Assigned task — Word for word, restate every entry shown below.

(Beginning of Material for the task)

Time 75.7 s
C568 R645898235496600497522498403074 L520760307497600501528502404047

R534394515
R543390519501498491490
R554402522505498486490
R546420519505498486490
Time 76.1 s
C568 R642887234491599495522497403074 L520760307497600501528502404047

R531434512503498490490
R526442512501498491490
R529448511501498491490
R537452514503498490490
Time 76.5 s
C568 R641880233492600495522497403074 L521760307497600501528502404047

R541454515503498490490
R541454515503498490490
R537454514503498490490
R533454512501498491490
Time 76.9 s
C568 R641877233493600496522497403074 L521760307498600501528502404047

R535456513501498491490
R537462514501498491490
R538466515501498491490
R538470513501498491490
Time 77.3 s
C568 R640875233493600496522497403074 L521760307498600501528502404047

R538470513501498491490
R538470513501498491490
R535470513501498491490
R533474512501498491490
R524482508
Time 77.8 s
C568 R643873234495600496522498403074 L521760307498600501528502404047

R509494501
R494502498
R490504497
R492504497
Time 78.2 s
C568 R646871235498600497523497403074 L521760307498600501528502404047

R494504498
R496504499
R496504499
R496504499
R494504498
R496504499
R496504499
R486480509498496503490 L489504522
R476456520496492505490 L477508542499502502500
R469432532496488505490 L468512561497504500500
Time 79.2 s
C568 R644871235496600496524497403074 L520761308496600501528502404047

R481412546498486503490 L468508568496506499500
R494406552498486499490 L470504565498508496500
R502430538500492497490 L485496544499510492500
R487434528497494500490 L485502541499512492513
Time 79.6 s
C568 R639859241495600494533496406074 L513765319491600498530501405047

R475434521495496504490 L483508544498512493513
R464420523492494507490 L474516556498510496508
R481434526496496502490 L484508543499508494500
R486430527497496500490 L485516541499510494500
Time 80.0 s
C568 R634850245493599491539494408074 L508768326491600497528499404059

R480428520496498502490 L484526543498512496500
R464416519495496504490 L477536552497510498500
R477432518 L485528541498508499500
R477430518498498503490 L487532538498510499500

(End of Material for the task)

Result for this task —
Time 75.7 s
C568 R645898235496600497522498403074 L520760307497600501528502404047

R534394515
R543390519501498491490
R554402522505498486490
R546420519505498486490
Time 76.1 s
C568 R642887234491599495522497403074 L520760307497600501528502404047

R531434512503498490490
R526442512501498491490
R529448511501498491490
R537452514503498490490
Time 76.5 s
C568 R641880233492600495522497403074 L521760307497600501528502404047

R541454515503498490490
R541454515503498490490
R537454514503498490490
R533454512501498491490
Time 76.9 s
C568 R641877233493600496522497403074 L521760307498600501528502404047

R535456513501498491490
R537462514501498491490
R538466515501498491490
R538470513501498491490
Time 77.3 s
C568 R640875233493600496522497403074 L521760307498600501528502404047

R538470513501498491490
R538470513501498491490
R535470513501498491490
R533474512501498491490
R524482508
Time 77.8 s
C568 R643873234495600496522498403074 L521760307498600501528502404047

R509494501
R494502498
R490504497
R492504497
Time 78.2 s
C568 R646871235498600497523497403074 L521760307498600501528502404047

R494504498
R496504499
R496504499
R496504499
R494504498
R496504499
R496504499
R486480509498496503490 L489504522
R476456520496492505490 L477508542499502502500
R469432532496488505490 L468512561497504500500
Time 79.2 s
C568 R644871235496600496524497403074 L520761308496600501528502404047

R481412546498486503490 L468508568496506499500
R494406552498486499490 L470504565498508496500
R502430538500492497490 L485496544499510492500
R487434528497494500490 L485502541499512492513
Time 79.6 s
C568 R639859241495600494533496406074 L513765319491600498530501405047

R475434521495496504490 L483508544498512493513
R464420523492494507490 L474516556498510496508
R481434526496496502490 L484508543499508494500
R486430527497496500490 L485516541499510494500
Time 80.0 s
C568 R634850245493599491539494408074 L508768326491600497528499404059

R480428520496498502490 L484526543498512496500
R464416519495496504490 L477536552497510498500
R477432518 L485528541498508499500
R477430518498498503490 L487532538498510499500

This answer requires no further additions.